What Does the Yield Keyword Really Generate?

The yield keyword was added to C# 2.0 and is used to simplify the implementation of enumeration in custom classes. Before the yield keyword, we had to implement a number of interfaces to have a class support enumeration. Implementation of enumeration was a pain, yet we did it so that we could take advantage of the foreach looping mechanism. The foreach looping mechanism makes it easy to iterate a collection.

The yield keyword simplifies the implementation of iterable collections, but it also allows us to move beyond collections and into result sets. Using the yield keyword, we can convert calculated sequences into collections. Let me give an example. Let’s say that I am calculating the sequence of square roots for all numbers. Saying that you will calculate a sequence of numbers for all numbers should already indicate to you that a giant array would be calculated, as numbers are infinite.

Assuming for the moment that we do create an infinite array, let’s look at how those numbers would be generated without using the yield keyword. There would be a piece of code that would call the algorithm to generate the sequence of numbers. The sequence of numbers would be added to an array, which is returned to the calling code when the algorithm has completed. Yet we are calculating an infinite sequence of numbers, meaning that the algorithm will never end and the array will never be complete.

Of course, in reality, algorithms do end, and arrays do become complete. But the example illustrates that if you were to generate a collection that could be iterated, you must first generate the collection and then iterate the collection.
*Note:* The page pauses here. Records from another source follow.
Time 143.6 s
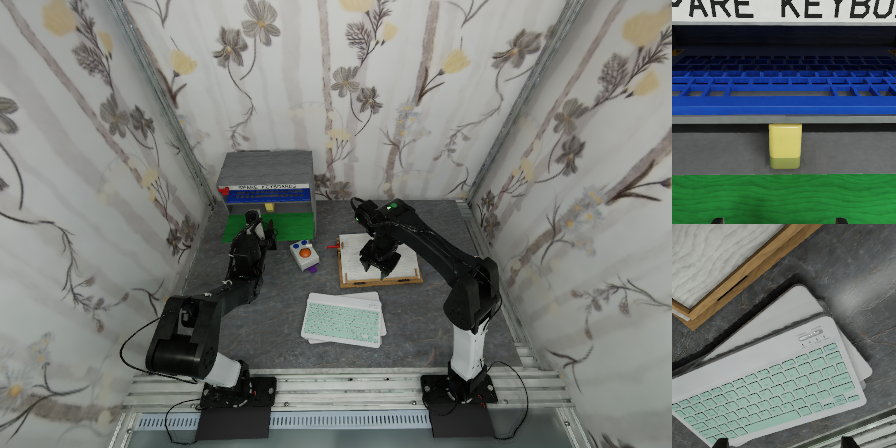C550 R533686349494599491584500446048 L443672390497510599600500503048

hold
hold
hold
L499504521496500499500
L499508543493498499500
This would mean you first allocate the space for an array and then fill the array, resulting in a not-as-efficient solution. The yield keyword is more efficient, because it allows a calculation to generate numbers on the fly, making it appear like there is a collection of precalculated numbers.
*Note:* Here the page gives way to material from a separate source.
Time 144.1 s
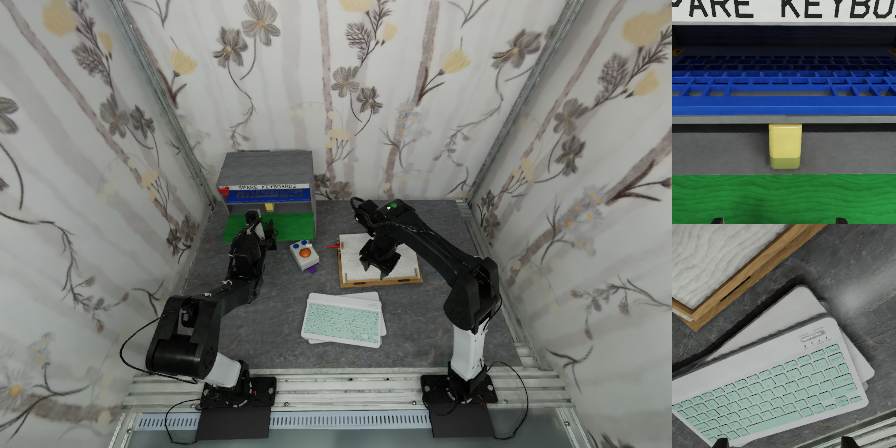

Consider the following example, which is an iterable collection of one item:

public class ExampleIterator : IEnumerable {
    public IEnumerator GetEnumerator() {
        yield return 1;
    }
}

The class ExampleIterator implements the IEnumerable interface, which requires the GetEnumerator method to be implemented. The GetEnumerator method returns an IEnumerator instance. In the implementation of GetEnumerator, the value 1 is returned rather than an IEnumerator interface instance. This is odd, because how can a value type be returned when a reference type is expected? The magic is the yield keyword, which provides the missing code in the form of generated IL.

The yield keyword is a compiler directive that generates a very large chunk of IL code. Using ILDASM.exe it is possible to reverse engineer what the compiler generated; Figure 4-1 shows an outline of the generated code.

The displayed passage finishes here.